De ces agglomérations, c'est Uruk, site éponyme de la période, qui est le plus grand et de loin dans l'état actuel
de nos connaissances, et surtout celui à partir duquel la séquence chronologique de la période a ébâtie. Il
pourrait avoir couvert 230 à 500 hectares à son apogée durant l'Uruk récent, donc bien plus que les autres grands
sites contemporains, et cette agglomération aurait pu regrouper de 25 000 à 50 000 habitants. On connaît
essentiellement l'architecture imposante de deux groupes monumentaux situés à 500 mètres de distance. Les
constructions les plus remarquables sont situées dans le premier, le secteur dit de l'Eanna (du nom du temple qui
s'y trouve aux périodes suivantes, s'il n'y est déjà). Après le « Temple calcaire » du niveau V, un programme de
constructions sans équivalent jusqu'alors est entrepris au niveau IV. Les bâtiments ont désormais des dimensions
bien plus vastes que précédemment, certains ont des plans inédits, et on met au point de nouvelles techniques de
construction pour les réaliser et les décorer. L'Eanna du niveau IV est divisé en deux ensembles monumentaux :
à l'ouest, un premier complexe regroupe le « Temple aux mosaïques » (décoré par des mosaïques formées par
des cônes d'argile peints) du niveau IVB ensuite recouvert par un autre édifice (le « Bâtiment en briquettes ») au
niveau IVA ; à l'est se trouve un groupe plus importants de documents, notamment un « Bâtiment carré » et le «
Temple aux piliers », remplacés ensuite par d'autres édifices de plan original, comme le « Hall aux piliers » et le
« Hall aux mosaïques », une « Grande cour » carrée, et deux édifices plus vastes à plan tripartite, le « Temple C
» (54 × 22 mètres) et le « Temple D » (80 × 50 mètres), le bâtiment le plus vaste connu pour la période d'Uruk.

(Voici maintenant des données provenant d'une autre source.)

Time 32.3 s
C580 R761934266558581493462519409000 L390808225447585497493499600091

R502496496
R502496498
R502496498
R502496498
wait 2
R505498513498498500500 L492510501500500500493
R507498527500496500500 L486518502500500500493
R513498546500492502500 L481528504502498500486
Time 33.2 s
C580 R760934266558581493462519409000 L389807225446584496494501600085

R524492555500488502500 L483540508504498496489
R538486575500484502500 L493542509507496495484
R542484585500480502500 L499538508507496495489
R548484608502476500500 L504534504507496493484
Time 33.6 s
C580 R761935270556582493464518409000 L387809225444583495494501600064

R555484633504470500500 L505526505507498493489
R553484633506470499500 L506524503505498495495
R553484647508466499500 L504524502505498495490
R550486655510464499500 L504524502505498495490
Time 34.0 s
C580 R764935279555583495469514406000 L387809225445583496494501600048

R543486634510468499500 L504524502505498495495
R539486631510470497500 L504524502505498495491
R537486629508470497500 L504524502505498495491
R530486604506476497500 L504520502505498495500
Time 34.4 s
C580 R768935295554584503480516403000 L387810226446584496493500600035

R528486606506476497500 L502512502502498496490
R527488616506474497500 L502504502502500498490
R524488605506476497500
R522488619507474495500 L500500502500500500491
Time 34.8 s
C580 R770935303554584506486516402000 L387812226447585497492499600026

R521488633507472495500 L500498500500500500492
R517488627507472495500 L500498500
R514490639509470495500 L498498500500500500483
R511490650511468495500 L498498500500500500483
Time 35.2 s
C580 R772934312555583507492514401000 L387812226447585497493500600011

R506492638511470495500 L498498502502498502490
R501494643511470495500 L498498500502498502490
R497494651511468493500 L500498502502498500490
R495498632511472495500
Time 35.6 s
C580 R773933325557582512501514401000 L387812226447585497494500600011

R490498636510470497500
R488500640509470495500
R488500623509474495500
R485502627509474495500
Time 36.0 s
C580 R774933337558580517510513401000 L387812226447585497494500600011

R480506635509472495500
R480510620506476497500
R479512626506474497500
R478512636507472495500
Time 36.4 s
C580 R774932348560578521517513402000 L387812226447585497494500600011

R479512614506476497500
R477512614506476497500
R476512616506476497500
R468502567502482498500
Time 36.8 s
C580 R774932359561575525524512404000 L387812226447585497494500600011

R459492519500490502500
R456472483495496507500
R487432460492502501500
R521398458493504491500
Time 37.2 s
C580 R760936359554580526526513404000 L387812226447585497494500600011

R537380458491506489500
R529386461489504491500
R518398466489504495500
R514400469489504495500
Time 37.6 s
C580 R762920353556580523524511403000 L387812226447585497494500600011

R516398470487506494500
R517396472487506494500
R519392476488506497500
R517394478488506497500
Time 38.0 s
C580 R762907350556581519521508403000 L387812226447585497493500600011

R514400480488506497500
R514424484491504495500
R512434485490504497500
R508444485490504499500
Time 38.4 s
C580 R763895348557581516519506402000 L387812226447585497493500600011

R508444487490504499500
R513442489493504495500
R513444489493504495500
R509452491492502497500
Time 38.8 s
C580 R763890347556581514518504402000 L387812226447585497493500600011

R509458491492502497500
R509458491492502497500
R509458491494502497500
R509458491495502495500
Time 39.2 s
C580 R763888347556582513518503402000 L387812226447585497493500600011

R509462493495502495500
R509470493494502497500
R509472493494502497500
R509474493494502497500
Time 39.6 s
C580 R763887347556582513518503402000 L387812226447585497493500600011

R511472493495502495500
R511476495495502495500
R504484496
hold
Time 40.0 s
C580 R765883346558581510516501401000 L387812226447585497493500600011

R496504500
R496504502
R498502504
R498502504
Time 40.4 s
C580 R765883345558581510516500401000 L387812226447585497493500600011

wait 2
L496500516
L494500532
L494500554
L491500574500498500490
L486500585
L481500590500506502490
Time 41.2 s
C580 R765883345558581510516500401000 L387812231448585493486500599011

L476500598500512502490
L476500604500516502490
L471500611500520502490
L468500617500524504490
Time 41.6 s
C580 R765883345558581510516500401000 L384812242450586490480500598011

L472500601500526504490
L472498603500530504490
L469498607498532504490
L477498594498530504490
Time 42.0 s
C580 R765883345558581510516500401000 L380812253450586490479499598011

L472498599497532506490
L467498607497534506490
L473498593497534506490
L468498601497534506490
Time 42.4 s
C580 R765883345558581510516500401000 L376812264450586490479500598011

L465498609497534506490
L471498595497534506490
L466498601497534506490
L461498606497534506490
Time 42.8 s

Le second secteur (attribué au dieu An par les fouilleurs du site car c'est là que se trouve le sanctuaire de ce dieu
3 000 ans plus tard) est dominé par une série de temples bâtis sur une haute terrasse depuis la période d'Obeid, le
mieux conservé étant le « Temple blanc » du niveau Uruk IV, mesurant 17,5 × 22,3 mètres, qui doit son nom au
plâtre blanc recouvrant ses murs. À ses pieds avait été édifié un bâtiment à plan labyrinthique, le « Bâtiment en
pierre ». La fonction de ces constructions, inédites par leur taille et surtout le fait qu'elles soient réunies en
groupes monumentaux, est débattue. Les fouilleurs du site voulaient y voir des « temples », influencés par le fait
qu'aux périodes historiques l'Eanna est le quartier de la déesse Inanna et l'autre est celui du dieu An, en lien avec
les théories de « cité-temple » en vogue durant l'entre-deux-guerres. Il est possible qu'on soit en fait en présence
d'un lieu de pouvoir formant un complexe d'édifices de nature différente (résidences palatiales, espaces
administratifs, chapelles palatiales), voulus par le pouvoir dominant dans la ville, dont la nature reste à
déterminer. En tout cas il a fallu mettre en œuvre des moyens considérables pour les édifier, ce qui montre les
capacités des élites de cette période.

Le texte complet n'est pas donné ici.